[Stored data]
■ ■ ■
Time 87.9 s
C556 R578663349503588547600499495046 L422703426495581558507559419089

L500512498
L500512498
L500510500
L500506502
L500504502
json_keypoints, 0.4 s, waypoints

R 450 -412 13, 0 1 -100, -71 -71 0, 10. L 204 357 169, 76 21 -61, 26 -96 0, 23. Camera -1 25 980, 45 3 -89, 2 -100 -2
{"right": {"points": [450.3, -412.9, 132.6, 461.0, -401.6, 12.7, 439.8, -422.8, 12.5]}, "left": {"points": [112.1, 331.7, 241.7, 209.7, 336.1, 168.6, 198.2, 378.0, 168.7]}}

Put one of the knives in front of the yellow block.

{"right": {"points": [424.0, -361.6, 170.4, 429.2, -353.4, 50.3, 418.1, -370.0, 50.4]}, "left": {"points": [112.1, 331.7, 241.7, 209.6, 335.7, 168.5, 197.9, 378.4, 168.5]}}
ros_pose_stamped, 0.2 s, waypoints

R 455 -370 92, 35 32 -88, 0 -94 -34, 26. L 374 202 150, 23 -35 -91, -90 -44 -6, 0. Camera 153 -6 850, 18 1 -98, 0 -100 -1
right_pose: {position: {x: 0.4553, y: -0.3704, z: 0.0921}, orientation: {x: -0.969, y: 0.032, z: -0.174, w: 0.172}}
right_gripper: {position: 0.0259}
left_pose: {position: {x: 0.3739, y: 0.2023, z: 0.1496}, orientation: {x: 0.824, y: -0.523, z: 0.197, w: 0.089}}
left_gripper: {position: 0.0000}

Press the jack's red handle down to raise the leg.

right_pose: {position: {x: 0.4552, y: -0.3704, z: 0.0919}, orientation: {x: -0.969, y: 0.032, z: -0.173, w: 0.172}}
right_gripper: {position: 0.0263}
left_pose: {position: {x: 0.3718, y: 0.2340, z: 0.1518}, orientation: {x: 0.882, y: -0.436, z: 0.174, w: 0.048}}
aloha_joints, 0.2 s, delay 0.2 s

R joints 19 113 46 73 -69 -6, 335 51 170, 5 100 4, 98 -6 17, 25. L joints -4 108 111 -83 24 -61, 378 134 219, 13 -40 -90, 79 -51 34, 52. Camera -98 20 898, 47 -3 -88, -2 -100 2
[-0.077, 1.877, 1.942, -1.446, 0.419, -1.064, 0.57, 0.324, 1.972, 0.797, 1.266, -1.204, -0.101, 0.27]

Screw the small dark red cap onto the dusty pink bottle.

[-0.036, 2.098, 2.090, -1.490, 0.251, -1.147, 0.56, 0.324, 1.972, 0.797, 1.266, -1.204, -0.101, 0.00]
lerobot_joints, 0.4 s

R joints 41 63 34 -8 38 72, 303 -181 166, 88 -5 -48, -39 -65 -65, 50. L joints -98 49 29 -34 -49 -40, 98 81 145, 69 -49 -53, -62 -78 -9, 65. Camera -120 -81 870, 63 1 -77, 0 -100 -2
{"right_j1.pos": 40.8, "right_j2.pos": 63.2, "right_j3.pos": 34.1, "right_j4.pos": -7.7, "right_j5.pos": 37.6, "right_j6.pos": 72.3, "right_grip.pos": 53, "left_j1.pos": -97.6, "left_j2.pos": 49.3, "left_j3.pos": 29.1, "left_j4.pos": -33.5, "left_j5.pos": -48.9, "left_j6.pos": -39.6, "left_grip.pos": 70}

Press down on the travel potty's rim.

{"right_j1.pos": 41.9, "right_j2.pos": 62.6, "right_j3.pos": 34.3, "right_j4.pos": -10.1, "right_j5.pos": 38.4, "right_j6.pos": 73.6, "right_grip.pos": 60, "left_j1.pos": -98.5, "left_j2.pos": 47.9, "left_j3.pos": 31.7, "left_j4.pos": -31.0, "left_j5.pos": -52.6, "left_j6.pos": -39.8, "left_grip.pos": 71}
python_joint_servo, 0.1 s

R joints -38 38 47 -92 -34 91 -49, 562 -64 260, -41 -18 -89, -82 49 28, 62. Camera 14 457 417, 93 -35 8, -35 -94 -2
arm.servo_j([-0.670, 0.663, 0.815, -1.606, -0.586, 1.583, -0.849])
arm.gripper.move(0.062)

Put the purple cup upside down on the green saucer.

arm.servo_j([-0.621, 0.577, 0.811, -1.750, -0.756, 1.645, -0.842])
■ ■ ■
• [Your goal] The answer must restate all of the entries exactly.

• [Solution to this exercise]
Time 87.9 s
C556 R578663349503588547600499495046 L422703426495581558507559419089

L500512498
L500512498
L500510500
L500506502
L500504502
json_keypoints, 0.4 s, waypoints

R 450 -412 13, 0 1 -100, -71 -71 0, 10. L 204 357 169, 76 21 -61, 26 -96 0, 23. Camera -1 25 980, 45 3 -89, 2 -100 -2
{"right": {"points": [450.3, -412.9, 132.6, 461.0, -401.6, 12.7, 439.8, -422.8, 12.5]}, "left": {"points": [112.1, 331.7, 241.7, 209.7, 336.1, 168.6, 198.2, 378.0, 168.7]}}

Put one of the knives in front of the yellow block.

{"right": {"points": [424.0, -361.6, 170.4, 429.2, -353.4, 50.3, 418.1, -370.0, 50.4]}, "left": {"points": [112.1, 331.7, 241.7, 209.6, 335.7, 168.5, 197.9, 378.4, 168.5]}}
ros_pose_stamped, 0.2 s, waypoints

R 455 -370 92, 35 32 -88, 0 -94 -34, 26. L 374 202 150, 23 -35 -91, -90 -44 -6, 0. Camera 153 -6 850, 18 1 -98, 0 -100 -1
right_pose: {position: {x: 0.4553, y: -0.3704, z: 0.0921}, orientation: {x: -0.969, y: 0.032, z: -0.174, w: 0.172}}
right_gripper: {position: 0.0259}
left_pose: {position: {x: 0.3739, y: 0.2023, z: 0.1496}, orientation: {x: 0.824, y: -0.523, z: 0.197, w: 0.089}}
left_gripper: {position: 0.0000}

Press the jack's red handle down to raise the leg.

right_pose: {position: {x: 0.4552, y: -0.3704, z: 0.0919}, orientation: {x: -0.969, y: 0.032, z: -0.173, w: 0.172}}
right_gripper: {position: 0.0263}
left_pose: {position: {x: 0.3718, y: 0.2340, z: 0.1518}, orientation: {x: 0.882, y: -0.436, z: 0.174, w: 0.048}}
aloha_joints, 0.2 s, delay 0.2 s

R joints 19 113 46 73 -69 -6, 335 51 170, 5 100 4, 98 -6 17, 25. L joints -4 108 111 -83 24 -61, 378 134 219, 13 -40 -90, 79 -51 34, 52. Camera -98 20 898, 47 -3 -88, -2 -100 2
[-0.077, 1.877, 1.942, -1.446, 0.419, -1.064, 0.57, 0.324, 1.972, 0.797, 1.266, -1.204, -0.101, 0.27]

Screw the small dark red cap onto the dusty pink bottle.

[-0.036, 2.098, 2.090, -1.490, 0.251, -1.147, 0.56, 0.324, 1.972, 0.797, 1.266, -1.204, -0.101, 0.00]
lerobot_joints, 0.4 s

R joints 41 63 34 -8 38 72, 303 -181 166, 88 -5 -48, -39 -65 -65, 50. L joints -98 49 29 -34 -49 -40, 98 81 145, 69 -49 -53, -62 -78 -9, 65. Camera -120 -81 870, 63 1 -77, 0 -100 -2
{"right_j1.pos": 40.8, "right_j2.pos": 63.2, "right_j3.pos": 34.1, "right_j4.pos": -7.7, "right_j5.pos": 37.6, "right_j6.pos": 72.3, "right_grip.pos": 53, "left_j1.pos": -97.6, "left_j2.pos": 49.3, "left_j3.pos": 29.1, "left_j4.pos": -33.5, "left_j5.pos": -48.9, "left_j6.pos": -39.6, "left_grip.pos": 70}

Press down on the travel potty's rim.

{"right_j1.pos": 41.9, "right_j2.pos": 62.6, "right_j3.pos": 34.3, "right_j4.pos": -10.1, "right_j5.pos": 38.4, "right_j6.pos": 73.6, "right_grip.pos": 60, "left_j1.pos": -98.5, "left_j2.pos": 47.9, "left_j3.pos": 31.7, "left_j4.pos": -31.0, "left_j5.pos": -52.6, "left_j6.pos": -39.8, "left_grip.pos": 71}
python_joint_servo, 0.1 s

R joints -38 38 47 -92 -34 91 -49, 562 -64 260, -41 -18 -89, -82 49 28, 62. Camera 14 457 417, 93 -35 8, -35 -94 -2
arm.servo_j([-0.670, 0.663, 0.815, -1.606, -0.586, 1.583, -0.849])
arm.gripper.move(0.062)

Put the purple cup upside down on the green saucer.

arm.servo_j([-0.621, 0.577, 0.811, -1.750, -0.756, 1.645, -0.842])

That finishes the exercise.